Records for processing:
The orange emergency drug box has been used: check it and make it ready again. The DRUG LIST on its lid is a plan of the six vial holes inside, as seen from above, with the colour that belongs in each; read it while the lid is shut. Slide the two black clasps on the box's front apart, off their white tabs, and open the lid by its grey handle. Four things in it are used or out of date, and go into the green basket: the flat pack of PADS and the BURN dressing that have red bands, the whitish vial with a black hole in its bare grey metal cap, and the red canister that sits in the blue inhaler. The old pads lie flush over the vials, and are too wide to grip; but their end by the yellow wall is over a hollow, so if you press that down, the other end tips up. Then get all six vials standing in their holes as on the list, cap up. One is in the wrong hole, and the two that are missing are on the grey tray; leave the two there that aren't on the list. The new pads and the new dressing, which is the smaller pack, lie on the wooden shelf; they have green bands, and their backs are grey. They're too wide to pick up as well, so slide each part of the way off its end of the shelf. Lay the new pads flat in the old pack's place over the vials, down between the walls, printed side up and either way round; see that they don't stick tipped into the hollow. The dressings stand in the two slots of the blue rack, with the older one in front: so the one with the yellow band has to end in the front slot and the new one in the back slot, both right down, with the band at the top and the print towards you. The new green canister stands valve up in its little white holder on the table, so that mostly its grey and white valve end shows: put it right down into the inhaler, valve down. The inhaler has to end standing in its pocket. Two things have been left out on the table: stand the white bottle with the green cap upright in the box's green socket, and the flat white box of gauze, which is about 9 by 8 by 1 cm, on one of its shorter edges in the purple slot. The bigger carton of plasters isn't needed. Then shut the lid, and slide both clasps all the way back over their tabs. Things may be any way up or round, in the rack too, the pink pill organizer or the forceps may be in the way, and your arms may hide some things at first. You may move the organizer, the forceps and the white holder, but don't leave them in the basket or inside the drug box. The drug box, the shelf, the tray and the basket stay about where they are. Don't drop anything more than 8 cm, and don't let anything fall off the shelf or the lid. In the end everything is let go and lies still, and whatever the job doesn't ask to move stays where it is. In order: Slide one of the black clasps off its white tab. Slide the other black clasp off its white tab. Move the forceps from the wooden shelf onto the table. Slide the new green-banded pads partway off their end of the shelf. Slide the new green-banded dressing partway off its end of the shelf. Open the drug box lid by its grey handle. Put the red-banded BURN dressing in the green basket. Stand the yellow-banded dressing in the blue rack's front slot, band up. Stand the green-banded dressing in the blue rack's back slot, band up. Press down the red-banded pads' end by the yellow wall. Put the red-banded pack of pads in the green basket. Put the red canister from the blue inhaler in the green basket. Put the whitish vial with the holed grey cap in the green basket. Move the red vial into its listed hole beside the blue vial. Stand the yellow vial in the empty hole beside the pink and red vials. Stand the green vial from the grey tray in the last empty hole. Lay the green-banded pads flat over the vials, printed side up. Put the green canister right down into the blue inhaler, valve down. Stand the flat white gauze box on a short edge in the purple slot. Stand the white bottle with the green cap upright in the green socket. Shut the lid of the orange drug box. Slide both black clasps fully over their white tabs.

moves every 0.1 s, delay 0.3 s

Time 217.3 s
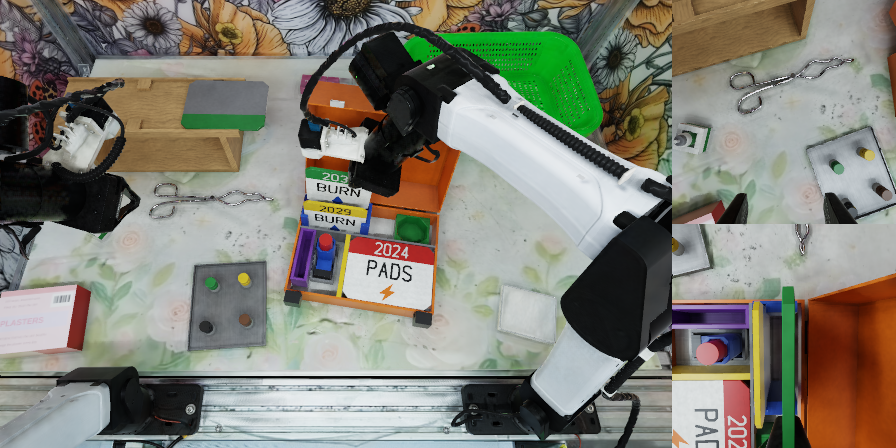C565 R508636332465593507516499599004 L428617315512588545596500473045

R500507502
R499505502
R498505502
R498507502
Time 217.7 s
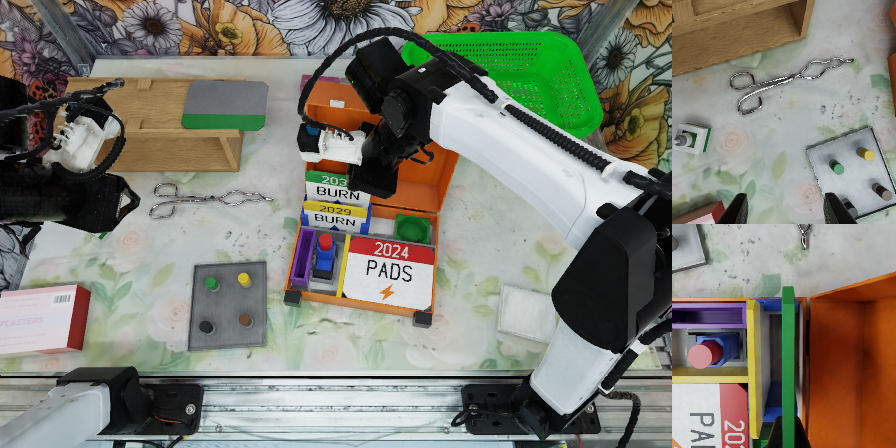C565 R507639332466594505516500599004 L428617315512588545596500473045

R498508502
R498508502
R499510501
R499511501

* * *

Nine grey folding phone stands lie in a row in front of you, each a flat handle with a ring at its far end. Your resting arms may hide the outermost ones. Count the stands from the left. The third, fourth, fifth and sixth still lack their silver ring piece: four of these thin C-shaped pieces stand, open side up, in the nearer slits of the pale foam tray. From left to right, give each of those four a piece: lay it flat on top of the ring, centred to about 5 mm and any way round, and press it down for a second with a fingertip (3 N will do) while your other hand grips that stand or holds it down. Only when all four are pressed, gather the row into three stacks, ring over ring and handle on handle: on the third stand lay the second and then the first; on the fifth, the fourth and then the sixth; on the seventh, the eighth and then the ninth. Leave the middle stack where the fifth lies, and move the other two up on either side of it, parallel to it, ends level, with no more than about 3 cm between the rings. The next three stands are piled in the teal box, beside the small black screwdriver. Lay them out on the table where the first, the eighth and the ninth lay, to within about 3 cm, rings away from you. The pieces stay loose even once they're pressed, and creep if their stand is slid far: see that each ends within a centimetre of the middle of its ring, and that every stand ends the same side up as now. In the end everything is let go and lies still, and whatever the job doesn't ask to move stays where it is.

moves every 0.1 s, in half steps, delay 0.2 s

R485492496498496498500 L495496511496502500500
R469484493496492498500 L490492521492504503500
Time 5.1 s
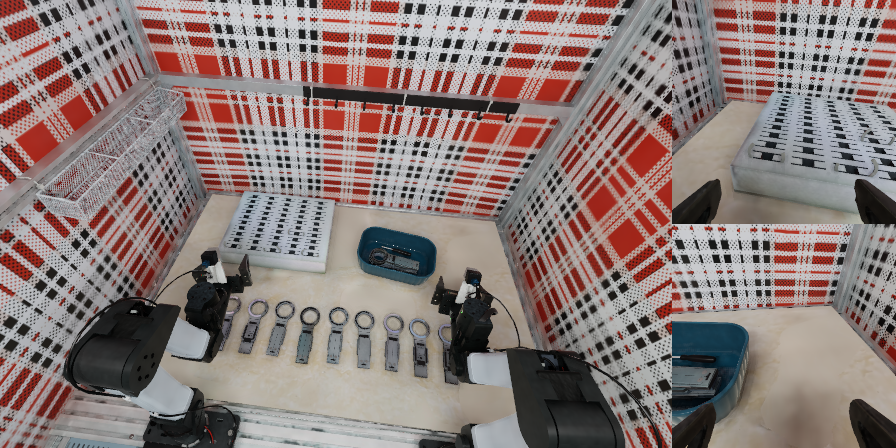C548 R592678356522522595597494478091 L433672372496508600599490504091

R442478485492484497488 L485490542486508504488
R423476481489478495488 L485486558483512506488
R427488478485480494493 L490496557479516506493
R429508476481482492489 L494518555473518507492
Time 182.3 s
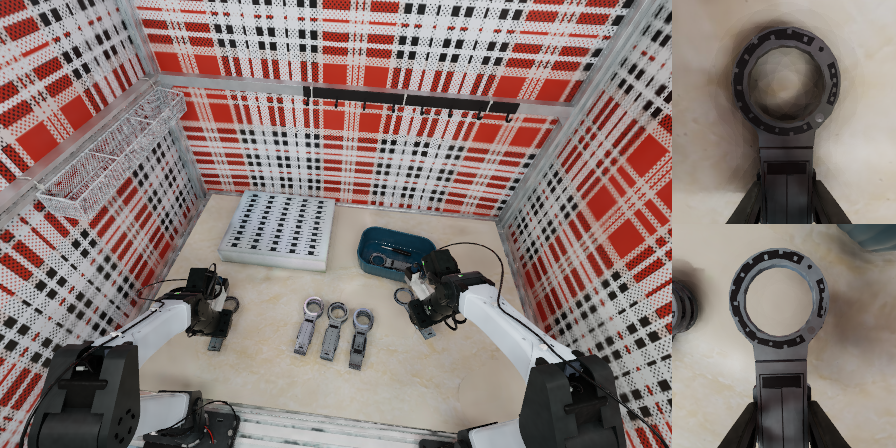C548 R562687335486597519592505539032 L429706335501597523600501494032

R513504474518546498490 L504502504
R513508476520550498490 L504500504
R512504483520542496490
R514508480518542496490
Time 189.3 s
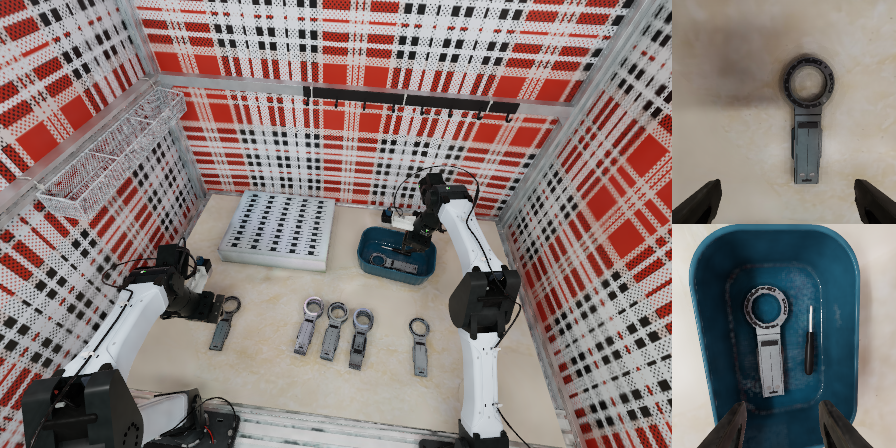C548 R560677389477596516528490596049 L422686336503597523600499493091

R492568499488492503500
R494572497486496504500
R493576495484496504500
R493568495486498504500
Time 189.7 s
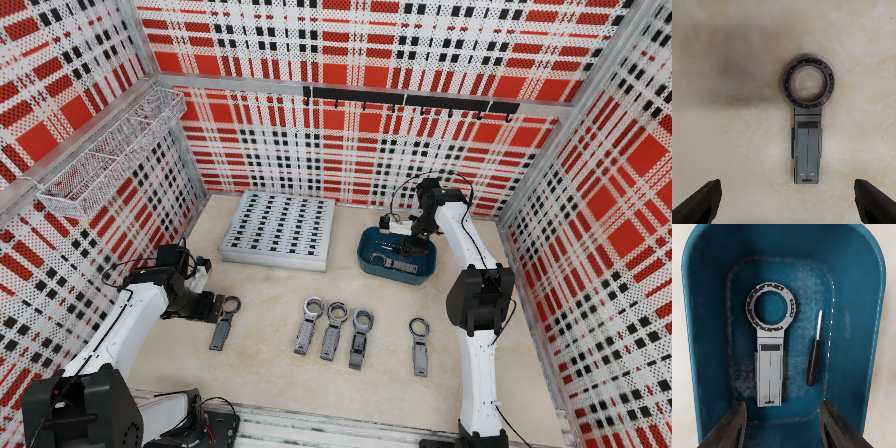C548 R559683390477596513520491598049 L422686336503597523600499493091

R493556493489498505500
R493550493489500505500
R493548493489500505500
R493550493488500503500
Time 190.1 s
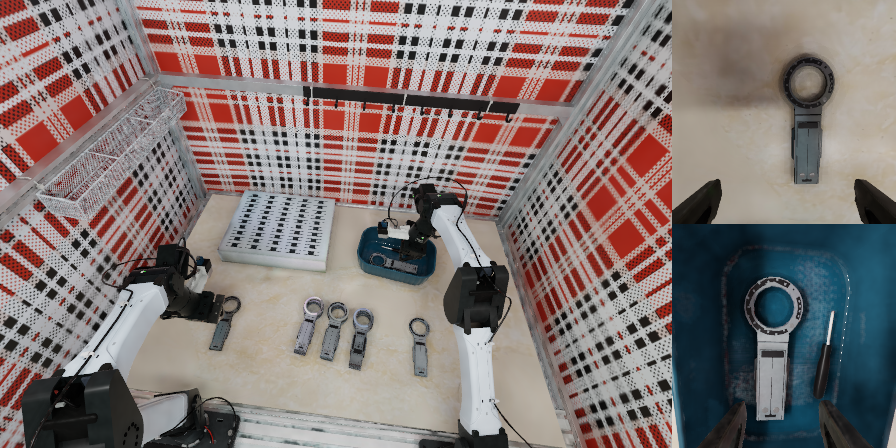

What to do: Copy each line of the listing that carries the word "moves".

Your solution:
moves every 0.1 s, delay 0.3 s
moves every 0.1 s, in half steps, delay 0.2 s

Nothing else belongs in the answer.